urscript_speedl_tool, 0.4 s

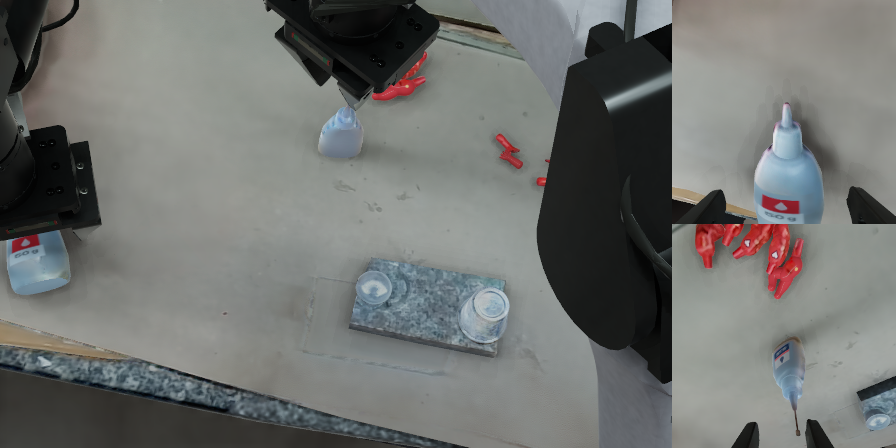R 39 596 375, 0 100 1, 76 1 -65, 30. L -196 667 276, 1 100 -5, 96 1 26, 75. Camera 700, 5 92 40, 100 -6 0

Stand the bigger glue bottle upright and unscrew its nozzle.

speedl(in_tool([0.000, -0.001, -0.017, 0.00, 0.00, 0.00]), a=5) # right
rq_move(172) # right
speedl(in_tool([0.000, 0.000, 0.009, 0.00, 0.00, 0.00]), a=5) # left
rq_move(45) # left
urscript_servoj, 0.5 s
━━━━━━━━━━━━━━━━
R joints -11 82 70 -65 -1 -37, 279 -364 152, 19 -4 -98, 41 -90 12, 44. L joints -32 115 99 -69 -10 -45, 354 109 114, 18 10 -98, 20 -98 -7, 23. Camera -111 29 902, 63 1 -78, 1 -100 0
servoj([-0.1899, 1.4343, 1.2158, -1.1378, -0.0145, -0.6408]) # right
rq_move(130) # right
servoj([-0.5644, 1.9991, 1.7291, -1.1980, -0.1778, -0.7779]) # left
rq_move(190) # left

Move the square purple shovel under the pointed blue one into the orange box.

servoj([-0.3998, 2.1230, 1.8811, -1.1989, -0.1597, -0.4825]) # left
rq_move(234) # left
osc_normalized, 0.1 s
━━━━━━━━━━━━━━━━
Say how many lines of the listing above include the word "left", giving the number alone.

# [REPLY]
6